El cabrón de R. sabe tomarse con humor la vida.

Rebobinemos un poco hacia delante. Compramos la dichosa tarjeta de Netflix. Me dieron la charla, G. y R. sobre cómo debería ver series, que por qué no veo series, que sale barato por cada mes, etc. (Por cierto, este texto no está publicitado por Netflix.)

Siempre les digo lo mismo : “No tengo tiempo para ver series”. Y bueno, es verdad, pero siempre se puede hacer tiempo para algo, podría decir alguien. Siempre se puede hacer tiempo para alguien, podría decir algo.

R— Tienes que ver una que hemos visto G. y yo hace nada que se llama 13 Reasons Why.

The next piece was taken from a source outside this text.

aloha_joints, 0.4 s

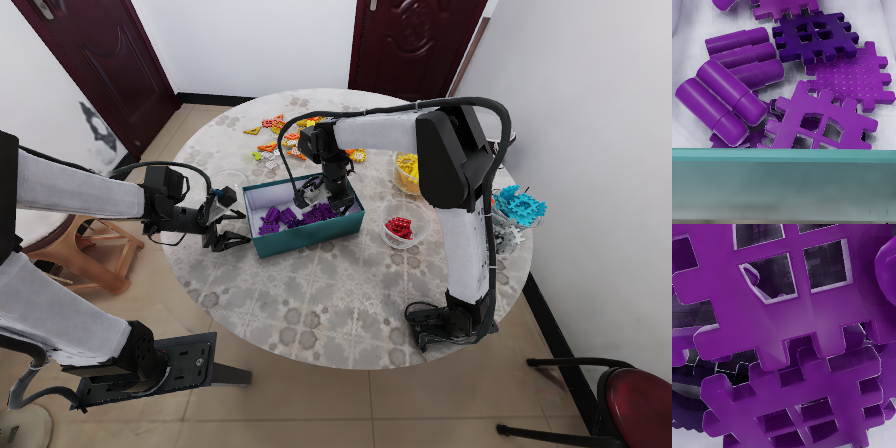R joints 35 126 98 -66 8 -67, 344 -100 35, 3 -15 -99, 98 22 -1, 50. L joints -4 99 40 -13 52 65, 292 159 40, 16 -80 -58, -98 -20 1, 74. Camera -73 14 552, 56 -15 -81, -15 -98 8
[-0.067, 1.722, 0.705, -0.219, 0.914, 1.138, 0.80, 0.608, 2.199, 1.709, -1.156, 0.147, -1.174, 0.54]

Eh, guapísima la serie, ¿a que sí, G.?

G— Sí, sí , yo la vi de una tirada y me gustó mucho.

I— Bueno, eso es lo que siempre decís.

R — Pero que no, que esta vez es de verdad, tú hazme caso, que está muy bien hecha, que vas a ver el primero y vas a decir “quiero saber ya qué mierda pasa aquí” – riendo – a mí me pasó eso. Y a ti te va a molar. Quizá le dé una oportunidad. Depende del tema de la película. No quiero nada complejo ahora.

I — ¿De qué va?

R — Va de una chavala que se suicida y deja unas cintas para que la escuchen los demás y sepan por qué ella ha llegado hasta ese punto, sabes. Y hay un chico que es como el prota que lo va escuchando, que conocía a esta y le gustaba un poco y tal…y eso ya verás.

I — Ah, suena interesante. Es una especie de thriller entonces, de intentar desvelar al asesino, ¿o qué ha pasado ahí?

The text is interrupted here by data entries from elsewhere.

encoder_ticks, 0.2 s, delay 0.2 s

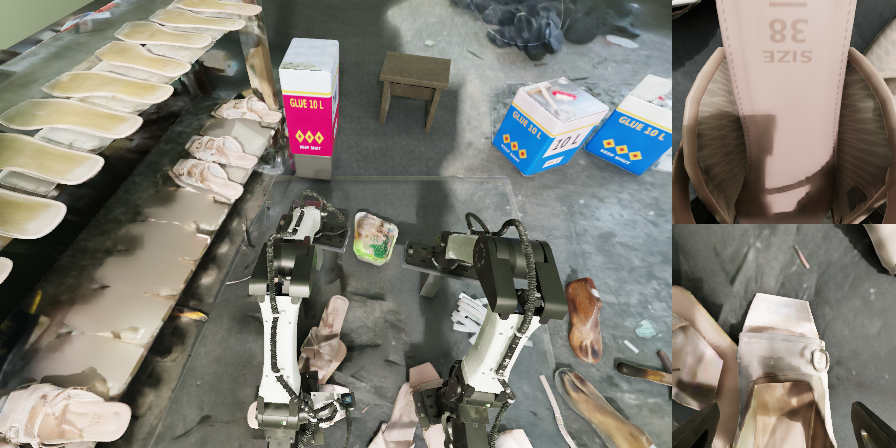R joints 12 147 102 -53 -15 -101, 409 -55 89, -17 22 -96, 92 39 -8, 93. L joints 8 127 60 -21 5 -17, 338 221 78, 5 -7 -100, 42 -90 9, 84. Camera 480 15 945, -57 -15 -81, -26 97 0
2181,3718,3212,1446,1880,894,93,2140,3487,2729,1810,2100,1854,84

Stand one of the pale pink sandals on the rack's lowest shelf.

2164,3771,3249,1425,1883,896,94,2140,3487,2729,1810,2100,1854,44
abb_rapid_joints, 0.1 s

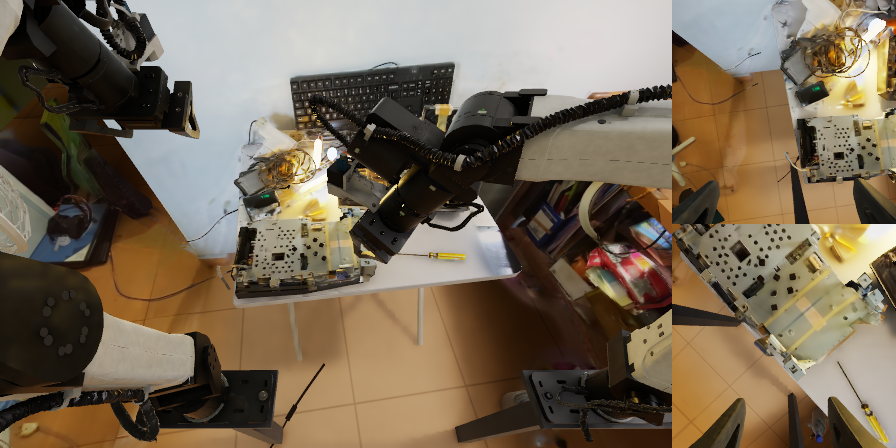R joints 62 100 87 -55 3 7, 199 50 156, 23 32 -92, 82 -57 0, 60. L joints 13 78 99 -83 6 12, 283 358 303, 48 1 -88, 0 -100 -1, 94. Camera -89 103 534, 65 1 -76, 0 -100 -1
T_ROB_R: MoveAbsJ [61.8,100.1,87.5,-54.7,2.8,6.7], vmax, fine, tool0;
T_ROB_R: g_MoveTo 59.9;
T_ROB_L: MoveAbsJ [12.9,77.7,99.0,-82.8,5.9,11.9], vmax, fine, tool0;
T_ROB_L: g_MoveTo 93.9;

R — Sí, algo así. En verdad no es tanto así de asesinos, estilo detective, pero sí que hay suspense de saber cada capítulo un poco más y todo eso.

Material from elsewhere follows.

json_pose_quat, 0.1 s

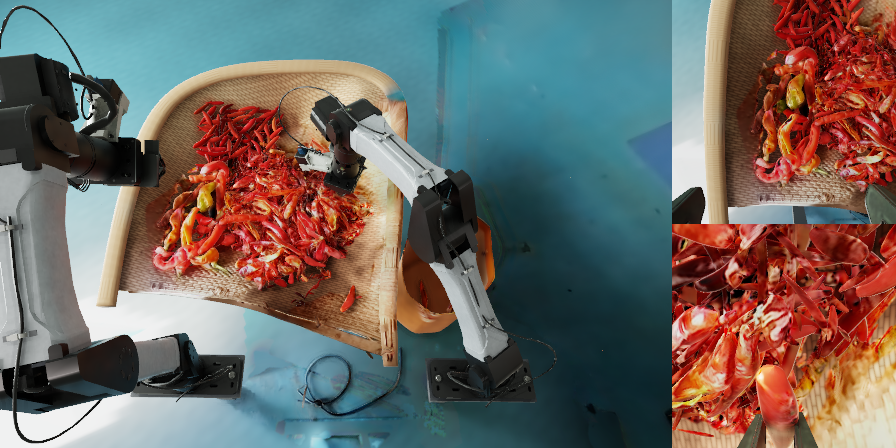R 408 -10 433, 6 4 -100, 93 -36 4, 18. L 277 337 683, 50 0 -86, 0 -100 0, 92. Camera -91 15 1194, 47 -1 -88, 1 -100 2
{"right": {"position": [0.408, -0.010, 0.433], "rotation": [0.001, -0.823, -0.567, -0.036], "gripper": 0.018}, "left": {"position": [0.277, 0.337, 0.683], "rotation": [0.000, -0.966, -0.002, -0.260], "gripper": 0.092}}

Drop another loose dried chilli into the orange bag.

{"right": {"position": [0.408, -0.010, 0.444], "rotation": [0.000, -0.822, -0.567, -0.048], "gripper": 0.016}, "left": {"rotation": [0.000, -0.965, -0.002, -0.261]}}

I — Va, puede que lo vea. Siempre digo lo mismo, para dejar abierta la posible posibilidad de que no lo vaya a ver.

R — Cabrón, si nunca ves nada de lo que te digo – sonriendo –.

I — Ya, también es verdad.

R — Además, tienes que verlo, no veas la Hannah , la prota, es…guapísima. Y hay unas cuantas ahí también que bua… a que sí, ¿G.?

G — Sí, sí, vale la pena.

I — Haber empezado por ahí. Va, puede que le dé una oportunidad.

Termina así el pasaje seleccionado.